Question

A point monochromatic source of light is placed at \( r \) distance from a photoelectric cell; then stopping potential is obtained as \( V \). What would be the effect on the stopping potential, when the same source is placed at \( 3r \) distance? Justify your answer.

Hint:

The stopping potential in the photoelectric effect depends on the energy of the incident photons, which is not affected by the distance from the light source.

Answer 1

Step 1: Stopping Potential and Intensity.
The stopping potential in the photoelectric effect depends on the energy of the incident photons, which in turn depends on the frequency of light.

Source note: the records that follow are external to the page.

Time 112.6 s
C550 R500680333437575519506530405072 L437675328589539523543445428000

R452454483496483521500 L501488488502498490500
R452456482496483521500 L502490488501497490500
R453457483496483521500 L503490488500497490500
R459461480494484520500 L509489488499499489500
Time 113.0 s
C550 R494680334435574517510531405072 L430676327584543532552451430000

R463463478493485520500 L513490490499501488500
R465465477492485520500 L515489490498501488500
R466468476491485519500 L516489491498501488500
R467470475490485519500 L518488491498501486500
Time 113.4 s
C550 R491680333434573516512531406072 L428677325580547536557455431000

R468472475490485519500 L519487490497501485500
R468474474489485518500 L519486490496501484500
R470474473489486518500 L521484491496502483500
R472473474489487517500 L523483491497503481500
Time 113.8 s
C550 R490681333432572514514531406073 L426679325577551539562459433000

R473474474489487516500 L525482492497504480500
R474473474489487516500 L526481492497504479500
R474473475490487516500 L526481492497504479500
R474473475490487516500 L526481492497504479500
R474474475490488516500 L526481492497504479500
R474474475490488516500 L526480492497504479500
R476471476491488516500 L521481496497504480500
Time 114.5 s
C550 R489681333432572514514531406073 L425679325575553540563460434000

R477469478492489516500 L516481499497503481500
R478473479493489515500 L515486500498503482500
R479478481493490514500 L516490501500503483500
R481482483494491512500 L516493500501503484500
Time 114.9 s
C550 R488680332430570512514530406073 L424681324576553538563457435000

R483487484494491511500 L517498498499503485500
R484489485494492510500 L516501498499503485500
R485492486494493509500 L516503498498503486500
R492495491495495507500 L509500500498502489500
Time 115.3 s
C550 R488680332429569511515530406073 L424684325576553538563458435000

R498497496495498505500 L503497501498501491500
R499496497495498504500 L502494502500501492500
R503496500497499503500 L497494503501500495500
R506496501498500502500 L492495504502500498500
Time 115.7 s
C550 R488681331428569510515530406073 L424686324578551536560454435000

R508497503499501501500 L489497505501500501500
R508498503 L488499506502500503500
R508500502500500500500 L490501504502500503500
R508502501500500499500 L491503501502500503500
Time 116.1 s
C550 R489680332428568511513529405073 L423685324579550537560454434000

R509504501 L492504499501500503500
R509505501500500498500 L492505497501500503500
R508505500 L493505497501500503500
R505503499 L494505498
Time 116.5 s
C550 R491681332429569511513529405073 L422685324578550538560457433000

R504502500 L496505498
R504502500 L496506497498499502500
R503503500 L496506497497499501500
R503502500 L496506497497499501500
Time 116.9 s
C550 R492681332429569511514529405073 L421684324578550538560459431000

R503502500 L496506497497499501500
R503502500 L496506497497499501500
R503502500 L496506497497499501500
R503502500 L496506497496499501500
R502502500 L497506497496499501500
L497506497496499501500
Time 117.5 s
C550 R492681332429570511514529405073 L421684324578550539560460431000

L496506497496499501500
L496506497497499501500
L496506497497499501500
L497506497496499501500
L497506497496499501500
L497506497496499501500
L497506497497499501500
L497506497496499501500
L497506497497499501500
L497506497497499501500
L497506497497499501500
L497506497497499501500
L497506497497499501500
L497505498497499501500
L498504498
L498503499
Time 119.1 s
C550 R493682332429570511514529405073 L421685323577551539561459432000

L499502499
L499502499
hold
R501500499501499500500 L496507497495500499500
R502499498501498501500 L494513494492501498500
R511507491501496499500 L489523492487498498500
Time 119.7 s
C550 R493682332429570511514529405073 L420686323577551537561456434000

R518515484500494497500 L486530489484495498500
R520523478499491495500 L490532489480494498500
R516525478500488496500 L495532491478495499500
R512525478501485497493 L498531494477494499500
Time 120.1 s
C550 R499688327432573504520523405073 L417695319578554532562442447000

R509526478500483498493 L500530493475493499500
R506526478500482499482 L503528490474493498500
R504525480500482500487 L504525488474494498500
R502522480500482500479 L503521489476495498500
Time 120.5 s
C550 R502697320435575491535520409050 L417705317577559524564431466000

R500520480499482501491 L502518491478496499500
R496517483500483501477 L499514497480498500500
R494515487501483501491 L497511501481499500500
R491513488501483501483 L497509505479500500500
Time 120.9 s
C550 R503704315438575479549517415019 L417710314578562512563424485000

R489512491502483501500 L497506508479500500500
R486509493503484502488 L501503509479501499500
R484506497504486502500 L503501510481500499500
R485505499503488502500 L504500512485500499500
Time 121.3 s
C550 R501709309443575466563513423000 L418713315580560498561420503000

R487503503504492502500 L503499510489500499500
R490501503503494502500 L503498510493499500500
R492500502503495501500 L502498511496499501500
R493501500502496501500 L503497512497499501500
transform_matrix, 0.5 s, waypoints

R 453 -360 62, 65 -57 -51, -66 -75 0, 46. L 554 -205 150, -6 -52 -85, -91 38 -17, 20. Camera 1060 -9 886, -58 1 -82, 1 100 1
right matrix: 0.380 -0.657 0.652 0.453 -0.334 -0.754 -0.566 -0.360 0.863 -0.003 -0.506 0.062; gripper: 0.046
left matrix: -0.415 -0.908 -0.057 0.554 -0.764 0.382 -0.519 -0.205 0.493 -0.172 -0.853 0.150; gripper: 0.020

The stopping potential is given by: \[ V = \frac{h f}{e} - W \] where \( h \) is Planck's constant, \( f \) is the frequency of the light, \( e \) is the charge of an electron, and \( W \) is the work function of the material.
Step 2: Effect of Distance on Intensity.
The intensity of light decreases with the square of the distance from the source. The intensity \( I \) is inversely proportional to the square of the distance \( r \), i.e., \[ I \propto \frac{1}{r^2} \] Since the energy of individual photons is not affected by the distance, the stopping potential remains unchanged. The decrease in intensity (due to the increased distance) will result in fewer electrons being emitted, but the energy of the emitted electrons (and thus the stopping potential) remains the same.
Step 3: Conclusion.
The stopping potential remains the same even if the source is moved to \( 3r \) because the energy of the photons is not affected by the distance.